In embodiments, the disclosure provides a method of making a continuous laminate sheet, the sheet comprising: a core comprising at least one of an electrical semiconductor material, an electrical conductor material, or a combination thereof; and a clad layer comprising a glass surrounding at least four sides, five sides, or all six sides of the core, i.e., the entire core;

the method comprising: continuously slot extruding a sheet of the core and simultaneously and continuously fusion drawing glass clad layers onto each of the major faces or major sides and each of the minor edges of the core sheet to produce the continuous laminate sheet having an envelope structure.

In embodiments, the method can further comprise zone refining the continuous laminate sheet to enhance the crystallinity of the core, for example, to produce a single crystalline semi-conductive core.

In embodiments, the method can further comprise rolling the continuous laminate sheet into a roll, or cutting the continuous sheet into individual sheets or sections.

In embodiments, simultaneously extruding and drawing can be accomplished, for example, in a vacuum, under pressure, in an inert atmosphere, or combinations thereof.

In embodiments, the core can comprise at least one of Si, Ge, GaAs, or a mixture thereof, and has a viscosity of from 0.01 to 5,000 centipoise, for example, of from 0.5 to 1,000 centipoise, 1 to 500 centipoise, 10 to 100 centipoise, and like viscosities, including intermediate values and ranges; and

the glass clad layer surrounding the core can comprise, for example, a glass having a viscosity of from 30,000 to 400,000 poise, for example, 10,000 to 100,000 poise, 10,000 to 50,000 poise, and a CTE that is compatible, that is, from about plus or minus 10% relative difference in CTE with the core material.

In embodiments, the core can have a thickness of, for example, from 20 microns to 10 mm and a width of from 0.1 mm to 10 meters, including intermediate values and ranges; and

the glass clad layer surrounding the core can have a thickness and a width greater than the core of, for example, a thickness of from 50 to 1,000 microns, and a width of from 0.1 mm to 10 meters, including intermediate values and ranges.

In embodiments, the slot extruding of the core can be accomplished, for example, above the melting point of the core such as from 50 to 200° C. above; and the fusion drawing of the glass clad can be accomplished, for example, above the melting point of the glass such as from 50 to 100° C. above.

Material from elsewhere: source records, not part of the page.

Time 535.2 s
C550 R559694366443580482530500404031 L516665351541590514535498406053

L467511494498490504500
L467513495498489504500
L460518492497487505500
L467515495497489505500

In embodiments, the glass cladding is wider than the width of the core layer.

In embodiments, the glass cladding can be, for example, an envelope that completely surrounds the core layer.

In embodiments, the disclosure provides a laminate sheet article comprising:

In embodiments, the core and the clad layer can have a CTE difference of less than from about ±5×10−7.

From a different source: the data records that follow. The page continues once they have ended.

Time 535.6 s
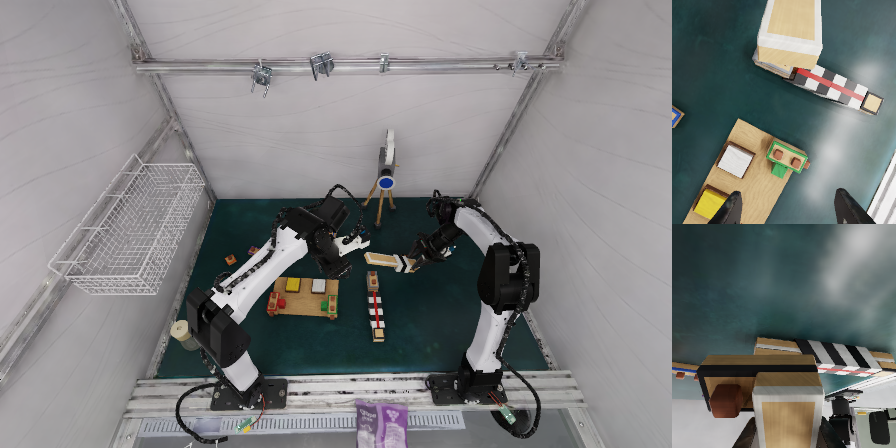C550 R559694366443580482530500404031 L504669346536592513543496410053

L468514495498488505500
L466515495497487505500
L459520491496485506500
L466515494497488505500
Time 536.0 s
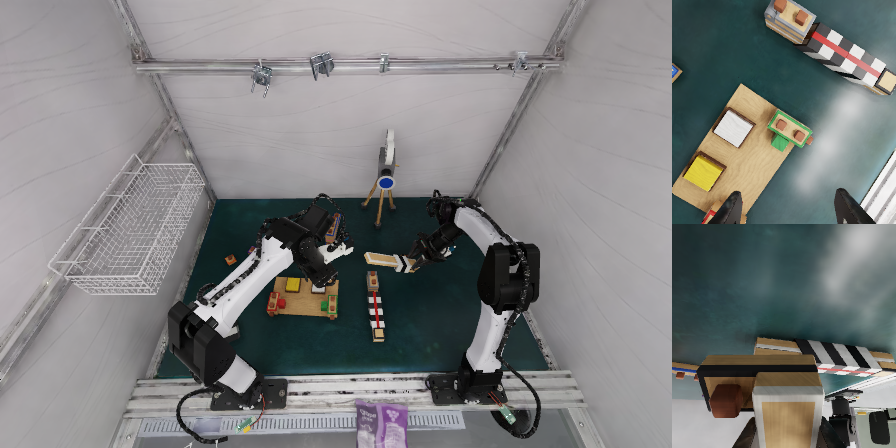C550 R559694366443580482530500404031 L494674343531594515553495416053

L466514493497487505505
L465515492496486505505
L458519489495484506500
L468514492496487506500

In embodiments, the core and the glass clad layer can have a melting point difference of from 0 to about 400° C.

In embodiments, the exterior glass envelop surfaces of the article are pristine, that is, free of defects, free of contaminants, very flat, very smooth, very small or negligible surface roughness, for example, as can be achieved by a fusion draw apparatus or a double fusion draw apparatus and methods thereof.

In embodiments, the disclosed articles can be produced, for example, with a lamination apparatus for making the above mentioned glass enveloped laminate article, comprising:

In embodiments, the at least one fusion drawing isopipe comprises a single isopipe that delivers a glass layer to each face of the sheet of the core and each glass layer has the same glass composition.

In embodiments, the at least one fusion drawing isopipe comprises two isopipes that each deliver a glass layer to each face of the sheet of the core and each glass layer has a different glass composition.

In embodiments, if the core material can be delivered through a slot, then many options for making novel laminate and glass containing structures are accessible, since the core material can have a viscosity much lower than the clad glass, for example, the a clad glass of 200,000 poises.

In embodiments, the viscosity of the liquid (i.e., molten) glass clad in the double crucible apparatus can be, for example, less than about 50,000 poise.

In embodiments, the viscosity of the liquid core material in the double crucible apparatus can be, for example, from about 0.5 to 1,000 centipoise.

In embodiments, the disclosure provides a lamination apparatus for making the abovementioned enveloped article, comprising:

In embodiments, the vertical adjustability of the relative height of at least one or both of the first crucible and second crucible regulates the relative flow and relative thickness, width, or both, of the core, and the relative flow and relative thickness of the glass envelope layer.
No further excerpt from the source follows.